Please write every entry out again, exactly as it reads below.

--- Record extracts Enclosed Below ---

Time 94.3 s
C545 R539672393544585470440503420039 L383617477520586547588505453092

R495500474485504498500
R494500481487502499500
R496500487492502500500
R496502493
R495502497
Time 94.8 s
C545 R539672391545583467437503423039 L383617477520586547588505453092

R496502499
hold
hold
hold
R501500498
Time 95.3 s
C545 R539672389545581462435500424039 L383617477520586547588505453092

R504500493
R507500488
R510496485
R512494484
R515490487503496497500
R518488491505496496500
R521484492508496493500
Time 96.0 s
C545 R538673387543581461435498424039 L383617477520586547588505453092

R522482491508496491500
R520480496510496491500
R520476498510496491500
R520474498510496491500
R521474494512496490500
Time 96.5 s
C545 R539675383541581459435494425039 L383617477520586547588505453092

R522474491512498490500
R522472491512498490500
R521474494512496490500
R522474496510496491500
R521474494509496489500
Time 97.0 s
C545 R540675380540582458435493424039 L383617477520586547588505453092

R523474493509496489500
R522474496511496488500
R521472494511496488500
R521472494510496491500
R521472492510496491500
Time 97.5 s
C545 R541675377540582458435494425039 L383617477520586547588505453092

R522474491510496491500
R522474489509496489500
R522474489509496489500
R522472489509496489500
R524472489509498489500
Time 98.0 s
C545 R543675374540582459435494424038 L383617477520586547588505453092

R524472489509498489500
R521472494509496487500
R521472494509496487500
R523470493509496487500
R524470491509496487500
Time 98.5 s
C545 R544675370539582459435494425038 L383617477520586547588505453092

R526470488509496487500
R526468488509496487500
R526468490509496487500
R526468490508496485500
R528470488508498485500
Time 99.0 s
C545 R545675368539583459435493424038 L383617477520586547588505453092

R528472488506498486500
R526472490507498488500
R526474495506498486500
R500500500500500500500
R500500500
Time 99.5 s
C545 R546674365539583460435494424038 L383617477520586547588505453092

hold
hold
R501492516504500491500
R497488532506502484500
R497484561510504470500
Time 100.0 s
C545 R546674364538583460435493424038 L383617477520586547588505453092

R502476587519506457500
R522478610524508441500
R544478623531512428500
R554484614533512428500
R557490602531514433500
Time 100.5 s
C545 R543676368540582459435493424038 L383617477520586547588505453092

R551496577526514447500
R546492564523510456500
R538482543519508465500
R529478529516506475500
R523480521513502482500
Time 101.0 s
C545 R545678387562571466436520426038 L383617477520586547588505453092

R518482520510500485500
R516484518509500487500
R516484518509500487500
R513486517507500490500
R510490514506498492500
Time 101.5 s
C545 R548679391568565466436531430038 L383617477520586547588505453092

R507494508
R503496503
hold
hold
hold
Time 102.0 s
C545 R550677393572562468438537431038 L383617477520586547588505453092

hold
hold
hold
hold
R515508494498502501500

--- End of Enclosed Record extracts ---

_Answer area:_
Time 94.3 s
C545 R539672393544585470440503420039 L383617477520586547588505453092

R495500474485504498500
R494500481487502499500
R496500487492502500500
R496502493
R495502497
Time 94.8 s
C545 R539672391545583467437503423039 L383617477520586547588505453092

R496502499
hold
hold
hold
R501500498
Time 95.3 s
C545 R539672389545581462435500424039 L383617477520586547588505453092

R504500493
R507500488
R510496485
R512494484
R515490487503496497500
R518488491505496496500
R521484492508496493500
Time 96.0 s
C545 R538673387543581461435498424039 L383617477520586547588505453092

R522482491508496491500
R520480496510496491500
R520476498510496491500
R520474498510496491500
R521474494512496490500
Time 96.5 s
C545 R539675383541581459435494425039 L383617477520586547588505453092

R522474491512498490500
R522472491512498490500
R521474494512496490500
R522474496510496491500
R521474494509496489500
Time 97.0 s
C545 R540675380540582458435493424039 L383617477520586547588505453092

R523474493509496489500
R522474496511496488500
R521472494511496488500
R521472494510496491500
R521472492510496491500
Time 97.5 s
C545 R541675377540582458435494425039 L383617477520586547588505453092

R522474491510496491500
R522474489509496489500
R522474489509496489500
R522472489509496489500
R524472489509498489500
Time 98.0 s
C545 R543675374540582459435494424038 L383617477520586547588505453092

R524472489509498489500
R521472494509496487500
R521472494509496487500
R523470493509496487500
R524470491509496487500
Time 98.5 s
C545 R544675370539582459435494425038 L383617477520586547588505453092

R526470488509496487500
R526468488509496487500
R526468490509496487500
R526468490508496485500
R528470488508498485500
Time 99.0 s
C545 R545675368539583459435493424038 L383617477520586547588505453092

R528472488506498486500
R526472490507498488500
R526474495506498486500
R500500500500500500500
R500500500
Time 99.5 s
C545 R546674365539583460435494424038 L383617477520586547588505453092

hold
hold
R501492516504500491500
R497488532506502484500
R497484561510504470500
Time 100.0 s
C545 R546674364538583460435493424038 L383617477520586547588505453092

R502476587519506457500
R522478610524508441500
R544478623531512428500
R554484614533512428500
R557490602531514433500
Time 100.5 s
C545 R543676368540582459435493424038 L383617477520586547588505453092

R551496577526514447500
R546492564523510456500
R538482543519508465500
R529478529516506475500
R523480521513502482500
Time 101.0 s
C545 R545678387562571466436520426038 L383617477520586547588505453092

R518482520510500485500
R516484518509500487500
R516484518509500487500
R513486517507500490500
R510490514506498492500
Time 101.5 s
C545 R548679391568565466436531430038 L383617477520586547588505453092

R507494508
R503496503
hold
hold
hold
Time 102.0 s
C545 R550677393572562468438537431038 L383617477520586547588505453092

hold
hold
hold
hold
R515508494498502501500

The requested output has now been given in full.